After raising interest rates 10 times since 2022 in an effort to bring down inflation to a 2% target range, the Federal Reserve paused interest rate hikes in June. Nonetheless, the federal funds rate remained at a targeted range of 5% to 5.25%, a 16-year high. Moreover, a Fed official said the central bank isn’t keeping future interest rate hikes off the table until it’s convinced it’s close to reaching its goal.
“I do not support stopping rate hikes unless we get clear evidence that inflation is moving down towards our 2 percent objective,” Fed Governor Christopher J. Waller said in May at an economic summit in Santa Barbara, California.

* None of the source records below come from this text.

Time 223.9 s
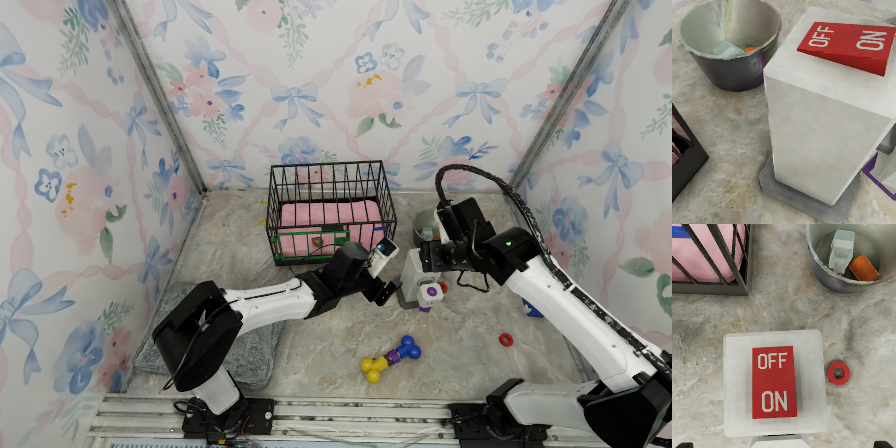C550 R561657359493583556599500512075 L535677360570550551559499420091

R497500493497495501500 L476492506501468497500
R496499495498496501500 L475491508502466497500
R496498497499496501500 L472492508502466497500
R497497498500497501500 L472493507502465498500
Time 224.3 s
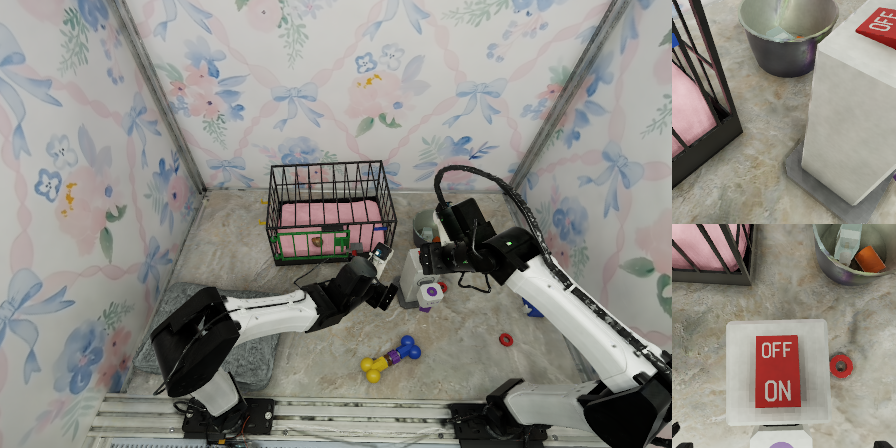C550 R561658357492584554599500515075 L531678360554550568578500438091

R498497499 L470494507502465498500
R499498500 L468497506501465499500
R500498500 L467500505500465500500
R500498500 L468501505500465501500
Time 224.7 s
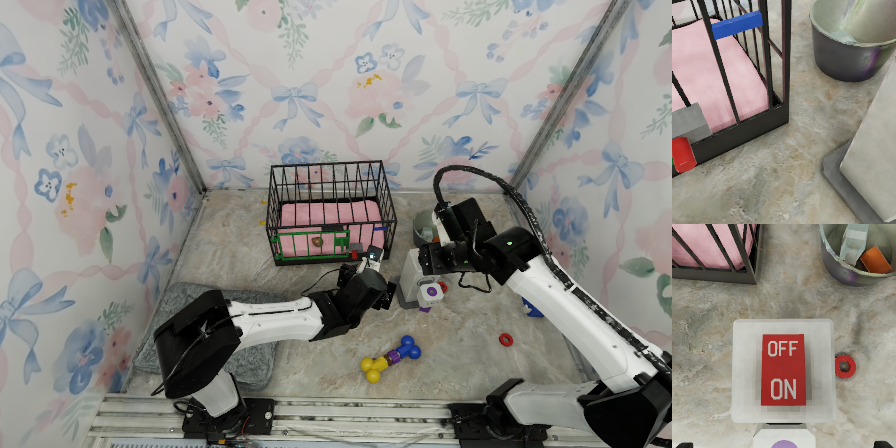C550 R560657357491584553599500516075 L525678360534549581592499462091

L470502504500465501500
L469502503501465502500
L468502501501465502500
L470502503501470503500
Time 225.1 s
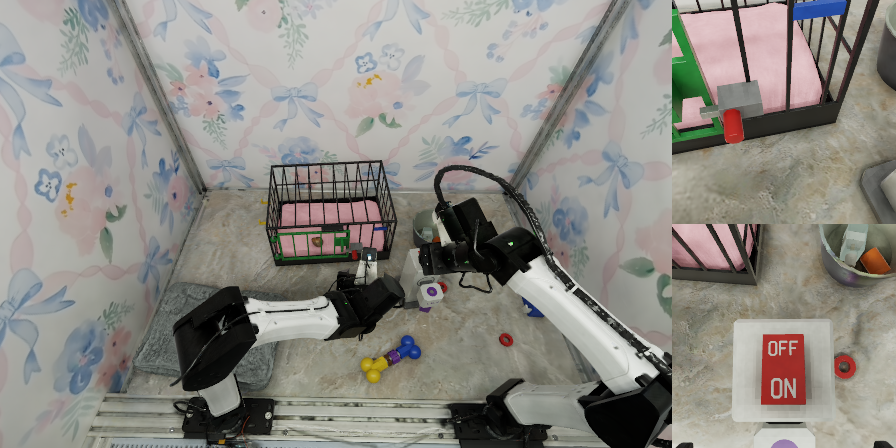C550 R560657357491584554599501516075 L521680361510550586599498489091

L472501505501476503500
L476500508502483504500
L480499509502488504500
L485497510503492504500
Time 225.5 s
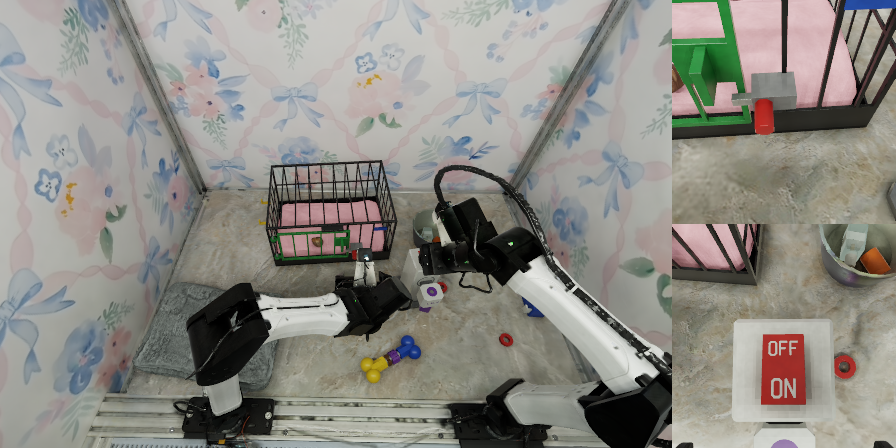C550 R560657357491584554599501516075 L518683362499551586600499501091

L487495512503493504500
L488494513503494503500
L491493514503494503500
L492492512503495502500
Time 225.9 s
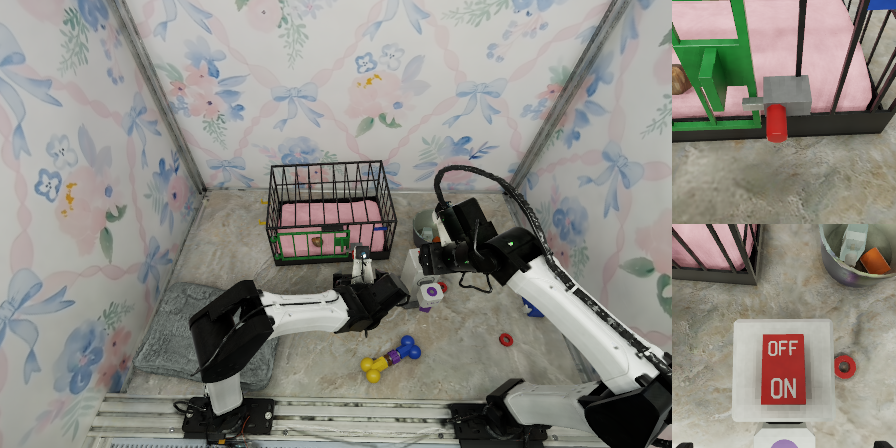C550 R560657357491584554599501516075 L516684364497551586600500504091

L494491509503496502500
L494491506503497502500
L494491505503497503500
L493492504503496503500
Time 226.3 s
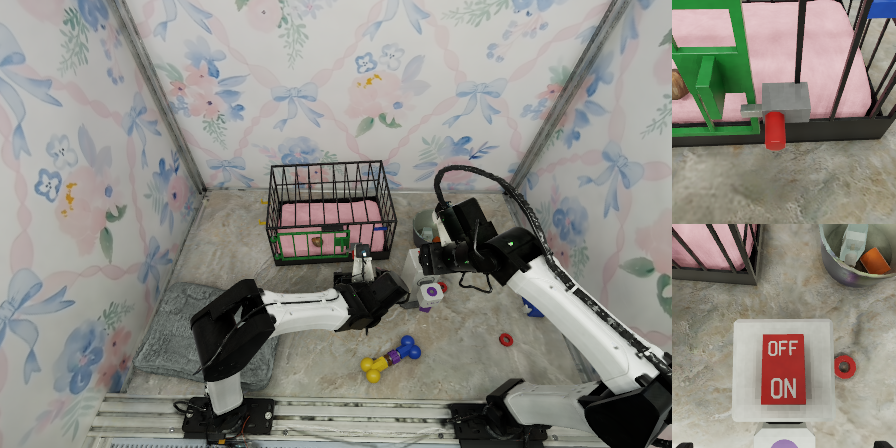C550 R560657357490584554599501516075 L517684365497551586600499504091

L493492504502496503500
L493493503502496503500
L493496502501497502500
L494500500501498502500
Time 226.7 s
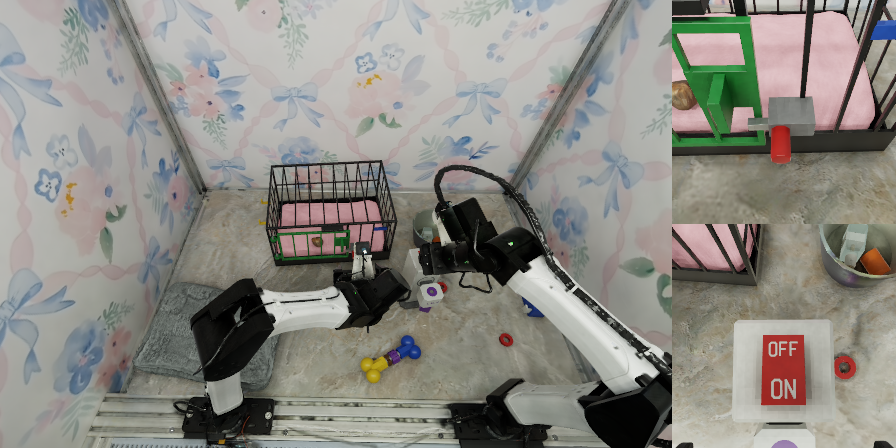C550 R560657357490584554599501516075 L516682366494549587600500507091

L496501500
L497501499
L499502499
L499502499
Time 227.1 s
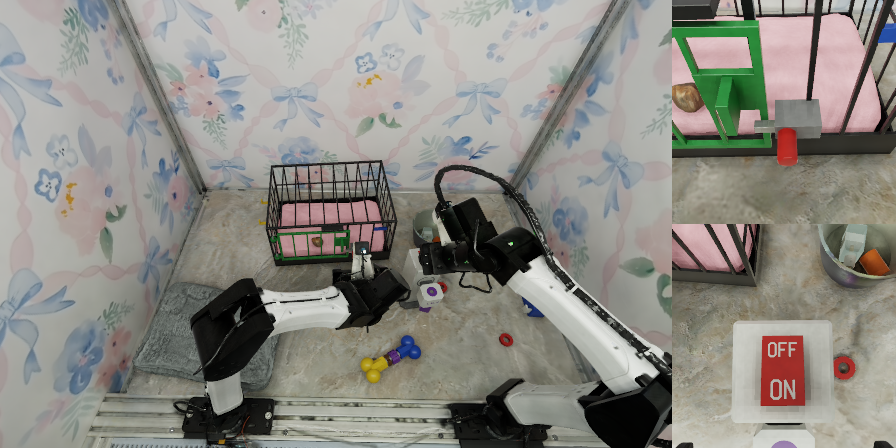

Moreover, Fed Chairman Jerome Powell told reporters at a press conference that central bank policymakers expressed interest rates could increase by another half percentage point in 2023. The Fed will meet again in July.
Most recently, the Fed increased interest rates by 25 basis points in May even after some economists had predicted the Fed may loosen monetary policy following a banking crisis triggered by the collapse of institutions like SVB and Signature Bank.
“The likelihood of another hike or two has also increased given the lack of credit crunch the Fed was expecting from the banking sector,” Hepp said in previous statement. “As a result, mortgage rates, while still on a gradual decline, are likely to remain higher through the remainder of the year.”